Politiques structurelles sur le marché du travail : Ensemble de mesures visant à modifier durablement l’organisation, le fonctionnement ou la régulation du marché du travail pour améliorer son efficacité et son fonctionnement global (voir aussi "réforme institutionnelle"). AUTEUR (date) : concept général.
Chômage structurel élevé : Situation où le taux de chômage persiste à un niveau élevé en raison de rigidités, inadéquations ou défaillances institutionnelles du marché du travail, indépendamment des fluctuations conjoncturelles. AUTEUR (date) : définition implicite dans le contexte.
Réformes institutionnelles du marché du travail : Modifications des règles, lois, ou institutions encadrant le marché du travail, telles que la flexibilisation des contrats, la réduction des protections ou la simplification des procédures, dans le but d’accroître la fluidité et l’adaptabilité. AUTEUR (date) : concept clé dans la littérature.

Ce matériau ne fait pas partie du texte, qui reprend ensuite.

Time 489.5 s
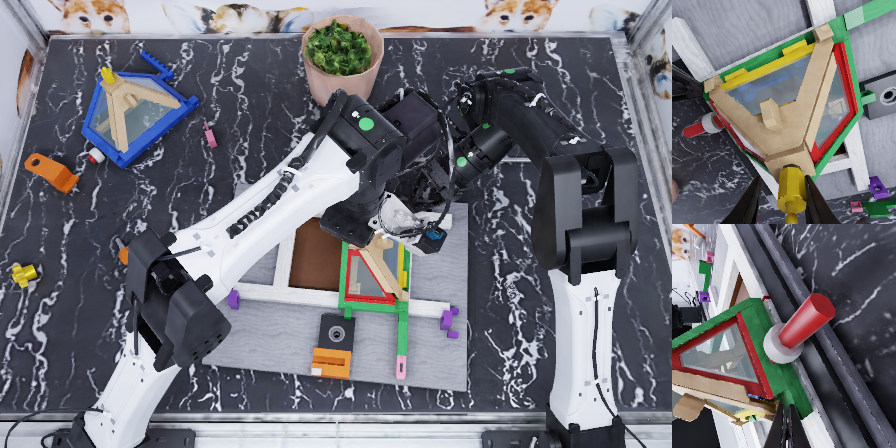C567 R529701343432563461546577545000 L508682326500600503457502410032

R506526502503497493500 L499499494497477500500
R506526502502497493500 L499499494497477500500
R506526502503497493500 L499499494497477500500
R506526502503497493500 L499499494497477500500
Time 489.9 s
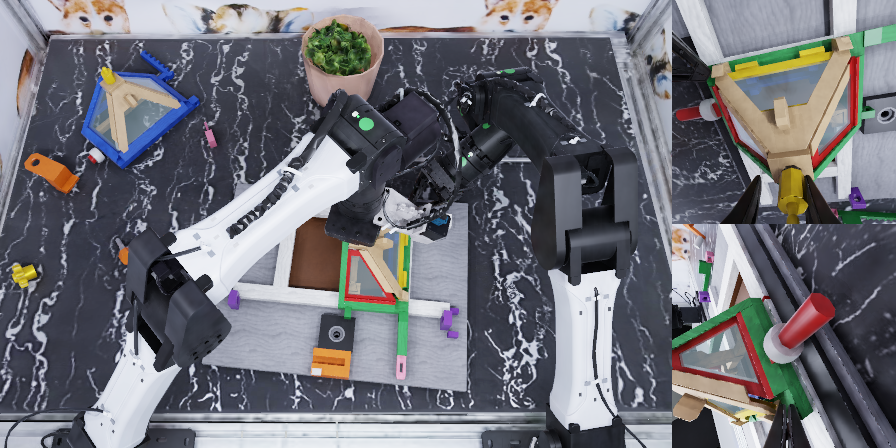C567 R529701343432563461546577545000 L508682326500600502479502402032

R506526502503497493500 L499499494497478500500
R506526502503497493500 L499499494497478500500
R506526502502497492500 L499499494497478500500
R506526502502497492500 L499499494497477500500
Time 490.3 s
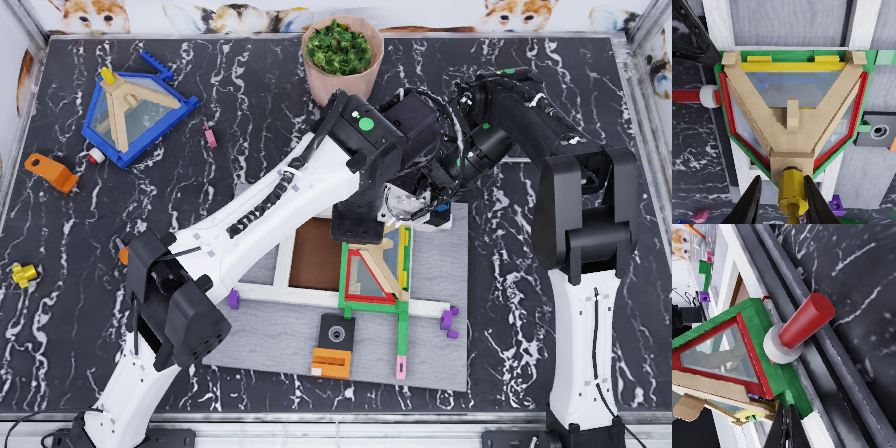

Chômage conjoncturel : Chômage lié aux fluctuations économiques à court terme, généralement réduit par des politiques macroéconomiques (voir aussi "politiques conjoncturelles"). AUTEUR (date) : défini dans la section 2, non à redéfinir ici.
Différenciation des politiques selon type de chômage : Approche qui adapte les mesures en fonction du chômage structurel ou conjoncturel, privilégiant les politiques structurelles pour le premier et conjoncturelles pour le second, afin d’optimiser l’efficacité. AUTEUR (date) : synthèse des recommandations.
La distinction entre chômage structurel et conjoncturel guide le choix des politiques : les politiques structurelles visent à corriger les défaillances durables du marché du travail, tandis que les politiques conjoncturelles s’attaquent aux fluctuations économiques à court terme.
Les politiques structurelles incluent notamment la réforme institutionnelle, qui peut porter sur la flexibilisation des contrats, la formation professionnelle, ou la réduction des rigidités réglementaires, pour réduire le chômage structurel élevé.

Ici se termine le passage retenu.